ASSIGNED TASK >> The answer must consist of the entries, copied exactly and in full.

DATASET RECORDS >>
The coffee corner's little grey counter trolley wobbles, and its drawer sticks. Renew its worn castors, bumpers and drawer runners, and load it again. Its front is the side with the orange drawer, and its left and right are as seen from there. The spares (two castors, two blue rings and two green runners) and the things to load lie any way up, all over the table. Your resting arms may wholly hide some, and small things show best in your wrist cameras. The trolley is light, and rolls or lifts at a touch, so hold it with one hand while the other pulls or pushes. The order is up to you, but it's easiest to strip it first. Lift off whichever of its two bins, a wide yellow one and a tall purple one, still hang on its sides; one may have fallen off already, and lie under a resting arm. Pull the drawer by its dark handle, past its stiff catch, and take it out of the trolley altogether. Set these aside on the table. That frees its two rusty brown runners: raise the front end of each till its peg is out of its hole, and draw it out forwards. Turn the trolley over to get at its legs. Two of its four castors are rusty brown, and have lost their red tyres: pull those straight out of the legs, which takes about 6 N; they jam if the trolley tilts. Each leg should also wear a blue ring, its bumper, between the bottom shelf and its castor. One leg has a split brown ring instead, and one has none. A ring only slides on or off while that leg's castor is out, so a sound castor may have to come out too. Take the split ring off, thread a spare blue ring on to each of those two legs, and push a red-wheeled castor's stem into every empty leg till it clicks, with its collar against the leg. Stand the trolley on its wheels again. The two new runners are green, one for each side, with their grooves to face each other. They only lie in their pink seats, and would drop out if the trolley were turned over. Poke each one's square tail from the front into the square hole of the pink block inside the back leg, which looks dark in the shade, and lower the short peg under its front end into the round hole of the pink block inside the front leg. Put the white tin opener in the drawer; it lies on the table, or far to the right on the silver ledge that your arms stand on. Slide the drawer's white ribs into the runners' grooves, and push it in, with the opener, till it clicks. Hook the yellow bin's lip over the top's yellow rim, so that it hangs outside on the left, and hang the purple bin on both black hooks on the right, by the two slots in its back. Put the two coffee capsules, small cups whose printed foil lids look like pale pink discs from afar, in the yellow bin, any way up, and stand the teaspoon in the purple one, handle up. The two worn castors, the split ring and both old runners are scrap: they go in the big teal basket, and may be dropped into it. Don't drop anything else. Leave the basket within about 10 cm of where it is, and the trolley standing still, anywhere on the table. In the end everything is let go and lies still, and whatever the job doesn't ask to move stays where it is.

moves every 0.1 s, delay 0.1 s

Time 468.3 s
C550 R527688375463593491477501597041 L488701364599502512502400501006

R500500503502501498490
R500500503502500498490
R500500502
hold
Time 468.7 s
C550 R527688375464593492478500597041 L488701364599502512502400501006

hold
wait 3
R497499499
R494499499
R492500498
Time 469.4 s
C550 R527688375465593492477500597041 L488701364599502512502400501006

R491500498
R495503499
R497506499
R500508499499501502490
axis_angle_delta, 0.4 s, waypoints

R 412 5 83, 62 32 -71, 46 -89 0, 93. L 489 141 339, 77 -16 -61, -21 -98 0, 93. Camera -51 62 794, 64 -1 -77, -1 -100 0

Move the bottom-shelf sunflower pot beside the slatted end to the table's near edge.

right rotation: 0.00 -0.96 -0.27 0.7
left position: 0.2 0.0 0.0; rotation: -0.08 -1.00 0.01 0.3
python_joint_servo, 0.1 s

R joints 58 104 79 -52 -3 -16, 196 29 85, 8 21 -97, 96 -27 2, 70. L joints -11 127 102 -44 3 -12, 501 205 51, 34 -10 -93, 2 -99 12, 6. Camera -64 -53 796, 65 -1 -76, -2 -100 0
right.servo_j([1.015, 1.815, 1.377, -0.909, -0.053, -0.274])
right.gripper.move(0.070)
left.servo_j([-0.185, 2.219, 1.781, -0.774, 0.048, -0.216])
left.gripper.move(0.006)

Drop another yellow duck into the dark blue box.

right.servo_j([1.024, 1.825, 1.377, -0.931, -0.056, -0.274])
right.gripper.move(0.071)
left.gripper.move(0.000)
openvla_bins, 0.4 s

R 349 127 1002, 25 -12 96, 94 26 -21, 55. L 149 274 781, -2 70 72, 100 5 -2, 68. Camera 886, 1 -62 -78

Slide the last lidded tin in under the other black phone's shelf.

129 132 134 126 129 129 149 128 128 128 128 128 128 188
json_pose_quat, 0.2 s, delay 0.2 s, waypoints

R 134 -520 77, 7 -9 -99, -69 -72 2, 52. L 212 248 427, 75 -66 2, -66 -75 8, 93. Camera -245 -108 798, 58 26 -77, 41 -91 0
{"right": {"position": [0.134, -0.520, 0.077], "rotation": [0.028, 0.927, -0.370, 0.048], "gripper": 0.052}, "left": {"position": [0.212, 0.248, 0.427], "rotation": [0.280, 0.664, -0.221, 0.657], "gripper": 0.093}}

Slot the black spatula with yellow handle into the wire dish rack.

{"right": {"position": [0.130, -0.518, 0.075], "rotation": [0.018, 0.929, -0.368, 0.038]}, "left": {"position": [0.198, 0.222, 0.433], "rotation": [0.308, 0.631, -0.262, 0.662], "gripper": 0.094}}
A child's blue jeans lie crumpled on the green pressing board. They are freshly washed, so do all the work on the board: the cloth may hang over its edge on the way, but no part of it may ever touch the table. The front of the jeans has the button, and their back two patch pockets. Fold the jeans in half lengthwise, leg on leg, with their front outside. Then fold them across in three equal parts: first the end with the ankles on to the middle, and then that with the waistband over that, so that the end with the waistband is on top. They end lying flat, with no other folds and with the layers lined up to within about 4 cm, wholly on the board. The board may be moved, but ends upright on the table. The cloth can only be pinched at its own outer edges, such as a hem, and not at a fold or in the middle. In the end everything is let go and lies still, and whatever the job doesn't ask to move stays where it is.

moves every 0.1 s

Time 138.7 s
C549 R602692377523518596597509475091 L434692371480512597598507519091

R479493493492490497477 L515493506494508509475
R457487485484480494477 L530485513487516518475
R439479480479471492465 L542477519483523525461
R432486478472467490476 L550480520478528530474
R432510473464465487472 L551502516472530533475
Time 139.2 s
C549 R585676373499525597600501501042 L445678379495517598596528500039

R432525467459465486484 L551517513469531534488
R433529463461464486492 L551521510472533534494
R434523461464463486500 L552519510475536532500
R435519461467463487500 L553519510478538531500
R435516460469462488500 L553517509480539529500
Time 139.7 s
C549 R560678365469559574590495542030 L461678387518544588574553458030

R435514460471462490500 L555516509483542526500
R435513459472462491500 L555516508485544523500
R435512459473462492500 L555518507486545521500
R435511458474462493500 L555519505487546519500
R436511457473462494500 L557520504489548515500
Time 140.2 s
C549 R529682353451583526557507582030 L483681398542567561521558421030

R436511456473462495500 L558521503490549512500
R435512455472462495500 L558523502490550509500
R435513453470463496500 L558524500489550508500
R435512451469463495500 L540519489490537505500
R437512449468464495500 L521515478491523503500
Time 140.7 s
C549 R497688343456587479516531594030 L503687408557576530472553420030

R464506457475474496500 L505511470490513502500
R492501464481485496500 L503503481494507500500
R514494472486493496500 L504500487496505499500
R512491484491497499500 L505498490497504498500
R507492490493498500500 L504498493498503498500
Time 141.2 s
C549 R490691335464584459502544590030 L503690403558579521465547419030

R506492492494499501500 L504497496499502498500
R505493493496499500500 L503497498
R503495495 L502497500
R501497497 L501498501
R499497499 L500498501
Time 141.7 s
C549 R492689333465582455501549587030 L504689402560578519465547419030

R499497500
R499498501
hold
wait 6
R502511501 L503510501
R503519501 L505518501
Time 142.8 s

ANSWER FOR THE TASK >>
The coffee corner's little grey counter trolley wobbles, and its drawer sticks. Renew its worn castors, bumpers and drawer runners, and load it again. Its front is the side with the orange drawer, and its left and right are as seen from there. The spares (two castors, two blue rings and two green runners) and the things to load lie any way up, all over the table. Your resting arms may wholly hide some, and small things show best in your wrist cameras. The trolley is light, and rolls or lifts at a touch, so hold it with one hand while the other pulls or pushes. The order is up to you, but it's easiest to strip it first. Lift off whichever of its two bins, a wide yellow one and a tall purple one, still hang on its sides; one may have fallen off already, and lie under a resting arm. Pull the drawer by its dark handle, past its stiff catch, and take it out of the trolley altogether. Set these aside on the table. That frees its two rusty brown runners: raise the front end of each till its peg is out of its hole, and draw it out forwards. Turn the trolley over to get at its legs. Two of its four castors are rusty brown, and have lost their red tyres: pull those straight out of the legs, which takes about 6 N; they jam if the trolley tilts. Each leg should also wear a blue ring, its bumper, between the bottom shelf and its castor. One leg has a split brown ring instead, and one has none. A ring only slides on or off while that leg's castor is out, so a sound castor may have to come out too. Take the split ring off, thread a spare blue ring on to each of those two legs, and push a red-wheeled castor's stem into every empty leg till it clicks, with its collar against the leg. Stand the trolley on its wheels again. The two new runners are green, one for each side, with their grooves to face each other. They only lie in their pink seats, and would drop out if the trolley were turned over. Poke each one's square tail from the front into the square hole of the pink block inside the back leg, which looks dark in the shade, and lower the short peg under its front end into the round hole of the pink block inside the front leg. Put the white tin opener in the drawer; it lies on the table, or far to the right on the silver ledge that your arms stand on. Slide the drawer's white ribs into the runners' grooves, and push it in, with the opener, till it clicks. Hook the yellow bin's lip over the top's yellow rim, so that it hangs outside on the left, and hang the purple bin on both black hooks on the right, by the two slots in its back. Put the two coffee capsules, small cups whose printed foil lids look like pale pink discs from afar, in the yellow bin, any way up, and stand the teaspoon in the purple one, handle up. The two worn castors, the split ring and both old runners are scrap: they go in the big teal basket, and may be dropped into it. Don't drop anything else. Leave the basket within about 10 cm of where it is, and the trolley standing still, anywhere on the table. In the end everything is let go and lies still, and whatever the job doesn't ask to move stays where it is.

moves every 0.1 s, delay 0.1 s

Time 468.3 s
C550 R527688375463593491477501597041 L488701364599502512502400501006

R500500503502501498490
R500500503502500498490
R500500502
hold
Time 468.7 s
C550 R527688375464593492478500597041 L488701364599502512502400501006

hold
wait 3
R497499499
R494499499
R492500498
Time 469.4 s
C550 R527688375465593492477500597041 L488701364599502512502400501006

R491500498
R495503499
R497506499
R500508499499501502490
axis_angle_delta, 0.4 s, waypoints

R 412 5 83, 62 32 -71, 46 -89 0, 93. L 489 141 339, 77 -16 -61, -21 -98 0, 93. Camera -51 62 794, 64 -1 -77, -1 -100 0

Move the bottom-shelf sunflower pot beside the slatted end to the table's near edge.

right rotation: 0.00 -0.96 -0.27 0.7
left position: 0.2 0.0 0.0; rotation: -0.08 -1.00 0.01 0.3
python_joint_servo, 0.1 s

R joints 58 104 79 -52 -3 -16, 196 29 85, 8 21 -97, 96 -27 2, 70. L joints -11 127 102 -44 3 -12, 501 205 51, 34 -10 -93, 2 -99 12, 6. Camera -64 -53 796, 65 -1 -76, -2 -100 0
right.servo_j([1.015, 1.815, 1.377, -0.909, -0.053, -0.274])
right.gripper.move(0.070)
left.servo_j([-0.185, 2.219, 1.781, -0.774, 0.048, -0.216])
left.gripper.move(0.006)

Drop another yellow duck into the dark blue box.

right.servo_j([1.024, 1.825, 1.377, -0.931, -0.056, -0.274])
right.gripper.move(0.071)
left.gripper.move(0.000)
openvla_bins, 0.4 s

R 349 127 1002, 25 -12 96, 94 26 -21, 55. L 149 274 781, -2 70 72, 100 5 -2, 68. Camera 886, 1 -62 -78

Slide the last lidded tin in under the other black phone's shelf.

129 132 134 126 129 129 149 128 128 128 128 128 128 188
json_pose_quat, 0.2 s, delay 0.2 s, waypoints

R 134 -520 77, 7 -9 -99, -69 -72 2, 52. L 212 248 427, 75 -66 2, -66 -75 8, 93. Camera -245 -108 798, 58 26 -77, 41 -91 0
{"right": {"position": [0.134, -0.520, 0.077], "rotation": [0.028, 0.927, -0.370, 0.048], "gripper": 0.052}, "left": {"position": [0.212, 0.248, 0.427], "rotation": [0.280, 0.664, -0.221, 0.657], "gripper": 0.093}}

Slot the black spatula with yellow handle into the wire dish rack.

{"right": {"position": [0.130, -0.518, 0.075], "rotation": [0.018, 0.929, -0.368, 0.038]}, "left": {"position": [0.198, 0.222, 0.433], "rotation": [0.308, 0.631, -0.262, 0.662], "gripper": 0.094}}
A child's blue jeans lie crumpled on the green pressing board. They are freshly washed, so do all the work on the board: the cloth may hang over its edge on the way, but no part of it may ever touch the table. The front of the jeans has the button, and their back two patch pockets. Fold the jeans in half lengthwise, leg on leg, with their front outside. Then fold them across in three equal parts: first the end with the ankles on to the middle, and then that with the waistband over that, so that the end with the waistband is on top. They end lying flat, with no other folds and with the layers lined up to within about 4 cm, wholly on the board. The board may be moved, but ends upright on the table. The cloth can only be pinched at its own outer edges, such as a hem, and not at a fold or in the middle. In the end everything is let go and lies still, and whatever the job doesn't ask to move stays where it is.

moves every 0.1 s

Time 138.7 s
C549 R602692377523518596597509475091 L434692371480512597598507519091

R479493493492490497477 L515493506494508509475
R457487485484480494477 L530485513487516518475
R439479480479471492465 L542477519483523525461
R432486478472467490476 L550480520478528530474
R432510473464465487472 L551502516472530533475
Time 139.2 s
C549 R585676373499525597600501501042 L445678379495517598596528500039

R432525467459465486484 L551517513469531534488
R433529463461464486492 L551521510472533534494
R434523461464463486500 L552519510475536532500
R435519461467463487500 L553519510478538531500
R435516460469462488500 L553517509480539529500
Time 139.7 s
C549 R560678365469559574590495542030 L461678387518544588574553458030

R435514460471462490500 L555516509483542526500
R435513459472462491500 L555516508485544523500
R435512459473462492500 L555518507486545521500
R435511458474462493500 L555519505487546519500
R436511457473462494500 L557520504489548515500
Time 140.2 s
C549 R529682353451583526557507582030 L483681398542567561521558421030

R436511456473462495500 L558521503490549512500
R435512455472462495500 L558523502490550509500
R435513453470463496500 L558524500489550508500
R435512451469463495500 L540519489490537505500
R437512449468464495500 L521515478491523503500
Time 140.7 s
C549 R497688343456587479516531594030 L503687408557576530472553420030

R464506457475474496500 L505511470490513502500
R492501464481485496500 L503503481494507500500
R514494472486493496500 L504500487496505499500
R512491484491497499500 L505498490497504498500
R507492490493498500500 L504498493498503498500
Time 141.2 s
C549 R490691335464584459502544590030 L503690403558579521465547419030

R506492492494499501500 L504497496499502498500
R505493493496499500500 L503497498
R503495495 L502497500
R501497497 L501498501
R499497499 L500498501
Time 141.7 s
C549 R492689333465582455501549587030 L504689402560578519465547419030

R499497500
R499498501
hold
wait 6
R502511501 L503510501
R503519501 L505518501
Time 142.8 s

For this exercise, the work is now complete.